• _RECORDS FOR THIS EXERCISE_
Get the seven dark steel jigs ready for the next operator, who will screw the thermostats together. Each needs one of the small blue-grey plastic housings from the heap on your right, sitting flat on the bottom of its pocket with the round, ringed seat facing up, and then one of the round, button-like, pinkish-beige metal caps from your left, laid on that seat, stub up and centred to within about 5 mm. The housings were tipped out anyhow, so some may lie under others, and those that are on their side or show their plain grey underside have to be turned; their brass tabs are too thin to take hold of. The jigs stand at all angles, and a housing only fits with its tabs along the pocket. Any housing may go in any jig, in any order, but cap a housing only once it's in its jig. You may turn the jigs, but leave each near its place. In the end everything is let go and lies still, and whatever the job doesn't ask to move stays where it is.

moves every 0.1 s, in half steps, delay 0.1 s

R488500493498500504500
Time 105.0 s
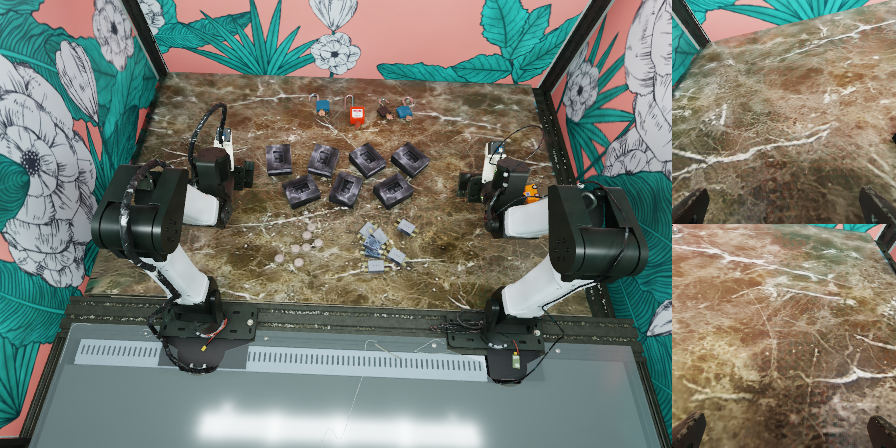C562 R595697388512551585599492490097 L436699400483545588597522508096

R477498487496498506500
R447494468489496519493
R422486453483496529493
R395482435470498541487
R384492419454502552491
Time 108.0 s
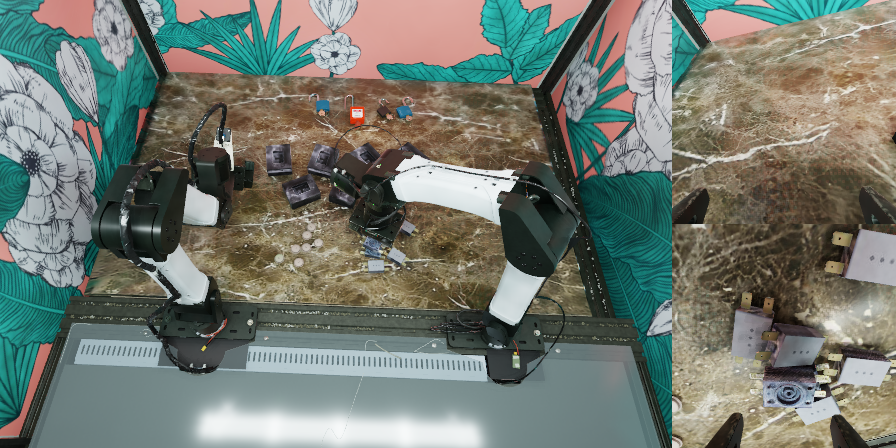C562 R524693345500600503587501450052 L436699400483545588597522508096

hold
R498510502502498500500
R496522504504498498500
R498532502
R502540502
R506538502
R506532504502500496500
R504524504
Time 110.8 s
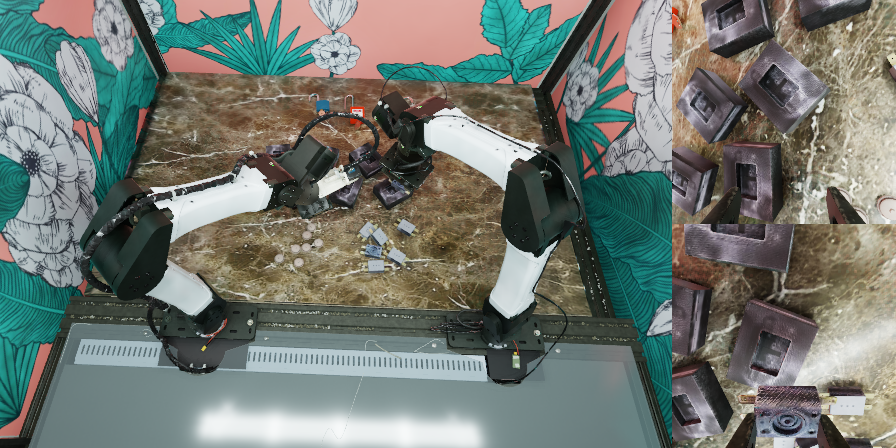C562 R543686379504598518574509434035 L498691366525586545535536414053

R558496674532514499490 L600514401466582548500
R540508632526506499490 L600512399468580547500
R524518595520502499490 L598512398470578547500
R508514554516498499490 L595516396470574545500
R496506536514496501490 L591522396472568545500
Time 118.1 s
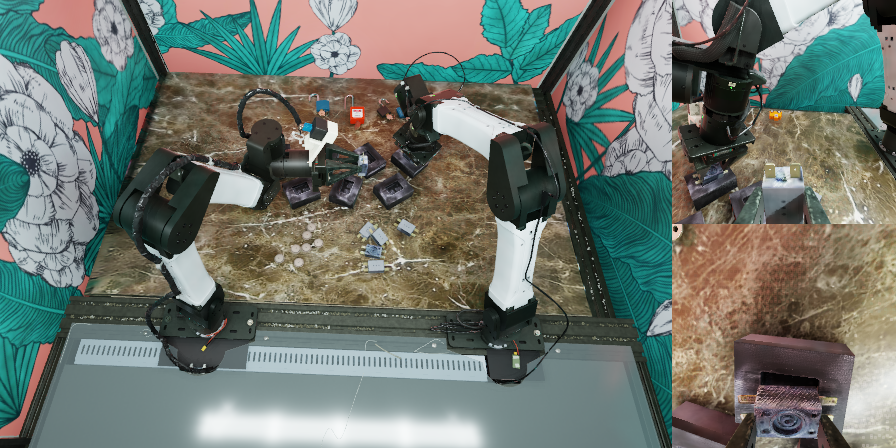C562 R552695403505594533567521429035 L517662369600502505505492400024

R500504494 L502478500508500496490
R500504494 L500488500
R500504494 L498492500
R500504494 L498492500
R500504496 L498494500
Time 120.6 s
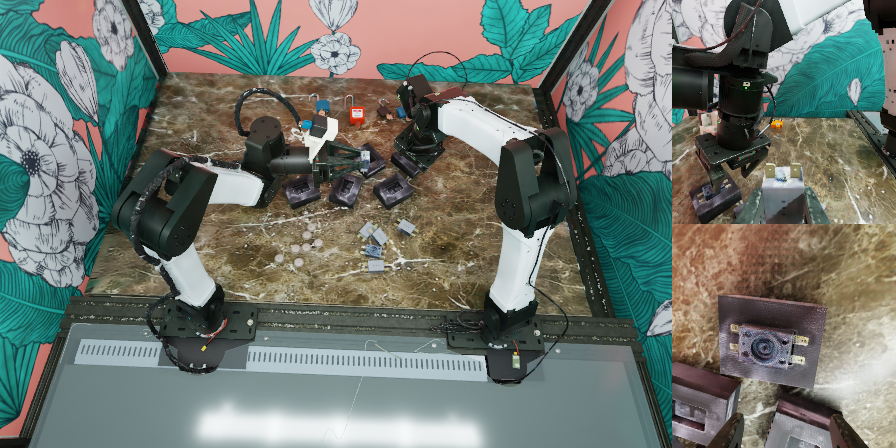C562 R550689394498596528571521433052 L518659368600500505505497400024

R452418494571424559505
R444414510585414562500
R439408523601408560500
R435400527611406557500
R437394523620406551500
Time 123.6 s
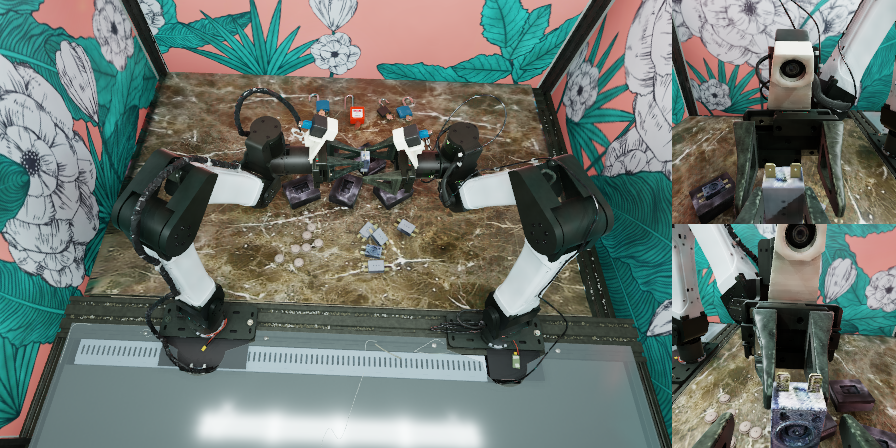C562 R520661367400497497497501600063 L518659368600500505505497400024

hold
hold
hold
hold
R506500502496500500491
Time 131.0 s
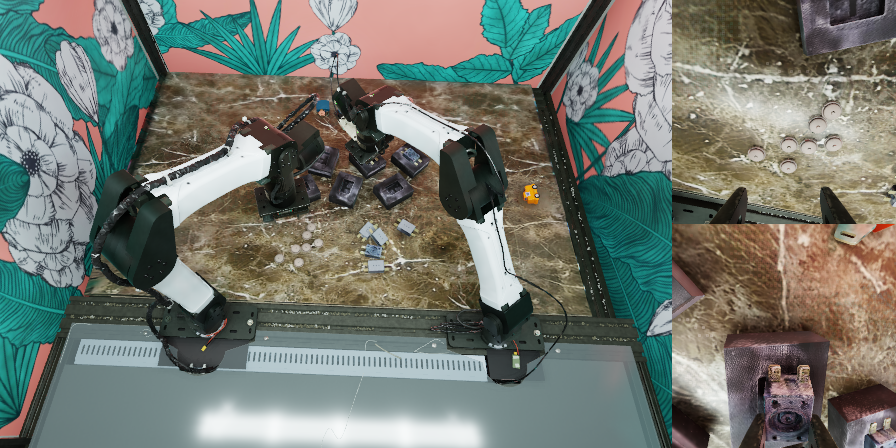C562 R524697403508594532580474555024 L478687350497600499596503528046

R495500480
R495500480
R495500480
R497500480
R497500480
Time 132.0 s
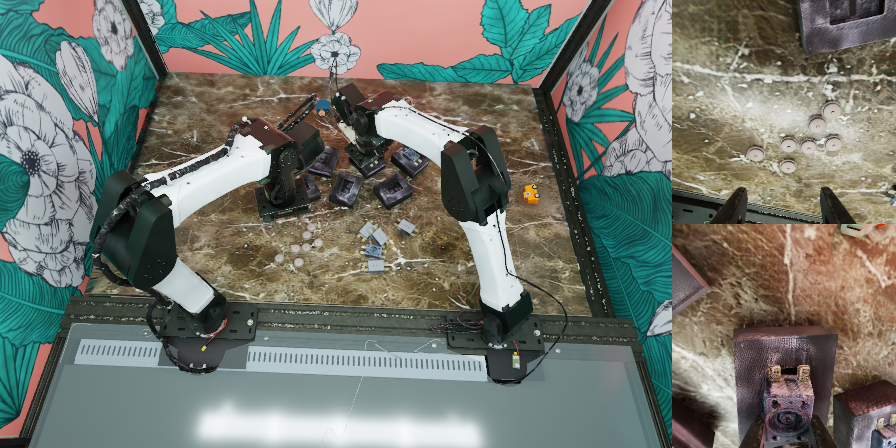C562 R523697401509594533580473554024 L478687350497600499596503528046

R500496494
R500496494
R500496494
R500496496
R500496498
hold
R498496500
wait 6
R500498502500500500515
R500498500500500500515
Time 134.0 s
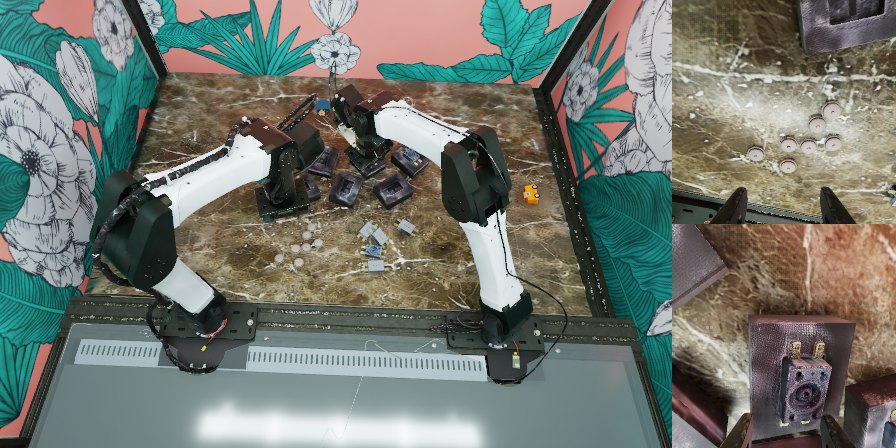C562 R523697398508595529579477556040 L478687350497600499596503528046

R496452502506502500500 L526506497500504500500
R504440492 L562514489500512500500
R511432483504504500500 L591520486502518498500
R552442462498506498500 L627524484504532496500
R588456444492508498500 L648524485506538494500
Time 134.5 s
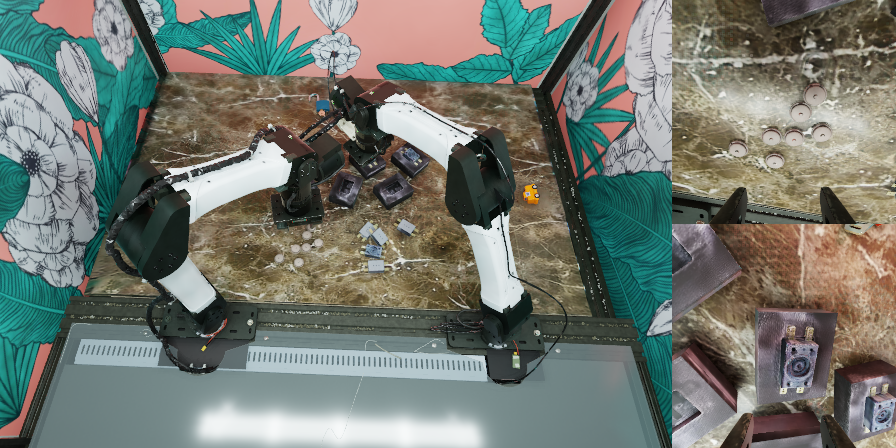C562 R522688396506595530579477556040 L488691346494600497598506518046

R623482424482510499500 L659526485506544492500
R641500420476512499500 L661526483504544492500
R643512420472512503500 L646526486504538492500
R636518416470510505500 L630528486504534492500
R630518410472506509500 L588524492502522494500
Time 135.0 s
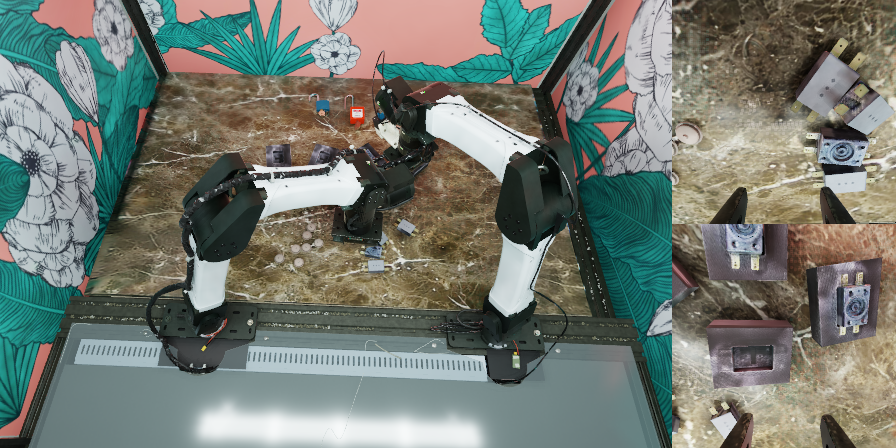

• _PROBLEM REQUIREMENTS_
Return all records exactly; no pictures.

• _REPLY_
Get the seven dark steel jigs ready for the next operator, who will screw the thermostats together. Each needs one of the small blue-grey plastic housings from the heap on your right, sitting flat on the bottom of its pocket with the round, ringed seat facing up, and then one of the round, button-like, pinkish-beige metal caps from your left, laid on that seat, stub up and centred to within about 5 mm. The housings were tipped out anyhow, so some may lie under others, and those that are on their side or show their plain grey underside have to be turned; their brass tabs are too thin to take hold of. The jigs stand at all angles, and a housing only fits with its tabs along the pocket. Any housing may go in any jig, in any order, but cap a housing only once it's in its jig. You may turn the jigs, but leave each near its place. In the end everything is let go and lies still, and whatever the job doesn't ask to move stays where it is.

moves every 0.1 s, in half steps, delay 0.1 s

R488500493498500504500
Time 105.0 s
C562 R595697388512551585599492490097 L436699400483545588597522508096

R477498487496498506500
R447494468489496519493
R422486453483496529493
R395482435470498541487
R384492419454502552491
Time 108.0 s
C562 R524693345500600503587501450052 L436699400483545588597522508096

hold
R498510502502498500500
R496522504504498498500
R498532502
R502540502
R506538502
R506532504502500496500
R504524504
Time 110.8 s
C562 R543686379504598518574509434035 L498691366525586545535536414053

R558496674532514499490 L600514401466582548500
R540508632526506499490 L600512399468580547500
R524518595520502499490 L598512398470578547500
R508514554516498499490 L595516396470574545500
R496506536514496501490 L591522396472568545500
Time 118.1 s
C562 R552695403505594533567521429035 L517662369600502505505492400024

R500504494 L502478500508500496490
R500504494 L500488500
R500504494 L498492500
R500504494 L498492500
R500504496 L498494500
Time 120.6 s
C562 R550689394498596528571521433052 L518659368600500505505497400024

R452418494571424559505
R444414510585414562500
R439408523601408560500
R435400527611406557500
R437394523620406551500
Time 123.6 s
C562 R520661367400497497497501600063 L518659368600500505505497400024

hold
hold
hold
hold
R506500502496500500491
Time 131.0 s
C562 R524697403508594532580474555024 L478687350497600499596503528046

R495500480
R495500480
R495500480
R497500480
R497500480
Time 132.0 s
C562 R523697401509594533580473554024 L478687350497600499596503528046

R500496494
R500496494
R500496494
R500496496
R500496498
hold
R498496500
wait 6
R500498502500500500515
R500498500500500500515
Time 134.0 s
C562 R523697398508595529579477556040 L478687350497600499596503528046

R496452502506502500500 L526506497500504500500
R504440492 L562514489500512500500
R511432483504504500500 L591520486502518498500
R552442462498506498500 L627524484504532496500
R588456444492508498500 L648524485506538494500
Time 134.5 s
C562 R522688396506595530579477556040 L488691346494600497598506518046

R623482424482510499500 L659526485506544492500
R641500420476512499500 L661526483504544492500
R643512420472512503500 L646526486504538492500
R636518416470510505500 L630528486504534492500
R630518410472506509500 L588524492502522494500
Time 135.0 s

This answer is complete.